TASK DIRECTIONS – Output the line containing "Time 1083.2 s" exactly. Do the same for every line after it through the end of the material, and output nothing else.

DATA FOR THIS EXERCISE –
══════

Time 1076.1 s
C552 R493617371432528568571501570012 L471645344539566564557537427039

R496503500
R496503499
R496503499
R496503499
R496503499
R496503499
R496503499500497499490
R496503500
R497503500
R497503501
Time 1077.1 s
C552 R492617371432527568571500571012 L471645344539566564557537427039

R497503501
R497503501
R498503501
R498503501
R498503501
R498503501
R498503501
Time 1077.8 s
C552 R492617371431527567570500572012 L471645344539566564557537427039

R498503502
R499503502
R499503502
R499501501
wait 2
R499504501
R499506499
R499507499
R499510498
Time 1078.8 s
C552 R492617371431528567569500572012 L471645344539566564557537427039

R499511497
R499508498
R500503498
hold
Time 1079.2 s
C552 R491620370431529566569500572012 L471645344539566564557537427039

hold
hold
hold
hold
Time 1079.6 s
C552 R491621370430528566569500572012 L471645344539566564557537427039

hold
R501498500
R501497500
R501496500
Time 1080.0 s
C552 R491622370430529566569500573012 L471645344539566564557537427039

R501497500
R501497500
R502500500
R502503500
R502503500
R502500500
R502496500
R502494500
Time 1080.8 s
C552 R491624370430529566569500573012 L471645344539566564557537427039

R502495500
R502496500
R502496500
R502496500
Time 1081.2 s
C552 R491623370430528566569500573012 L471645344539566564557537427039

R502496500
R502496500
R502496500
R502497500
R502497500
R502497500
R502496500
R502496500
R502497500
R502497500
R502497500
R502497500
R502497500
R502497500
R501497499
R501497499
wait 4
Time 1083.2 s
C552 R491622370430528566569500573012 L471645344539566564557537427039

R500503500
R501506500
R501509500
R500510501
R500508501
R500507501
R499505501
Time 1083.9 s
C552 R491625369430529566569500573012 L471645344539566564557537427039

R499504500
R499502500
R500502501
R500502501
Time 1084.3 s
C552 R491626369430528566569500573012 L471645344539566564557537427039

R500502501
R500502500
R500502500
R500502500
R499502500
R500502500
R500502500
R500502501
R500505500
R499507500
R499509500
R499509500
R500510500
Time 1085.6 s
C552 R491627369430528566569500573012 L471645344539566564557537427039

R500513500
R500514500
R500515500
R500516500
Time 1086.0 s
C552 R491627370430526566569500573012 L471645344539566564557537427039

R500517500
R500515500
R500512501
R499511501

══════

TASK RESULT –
Time 1083.2 s
C552 R491622370430528566569500573012 L471645344539566564557537427039

R500503500
R501506500
R501509500
R500510501
R500508501
R500507501
R499505501
Time 1083.9 s
C552 R491625369430529566569500573012 L471645344539566564557537427039

R499504500
R499502500
R500502501
R500502501
Time 1084.3 s
C552 R491626369430528566569500573012 L471645344539566564557537427039

R500502501
R500502500
R500502500
R500502500
R499502500
R500502500
R500502500
R500502501
R500505500
R499507500
R499509500
R499509500
R500510500
Time 1085.6 s
C552 R491627369430528566569500573012 L471645344539566564557537427039

R500513500
R500514500
R500515500
R500516500
Time 1086.0 s
C552 R491627370430526566569500573012 L471645344539566564557537427039

R500517500
R500515500
R500512501
R499511501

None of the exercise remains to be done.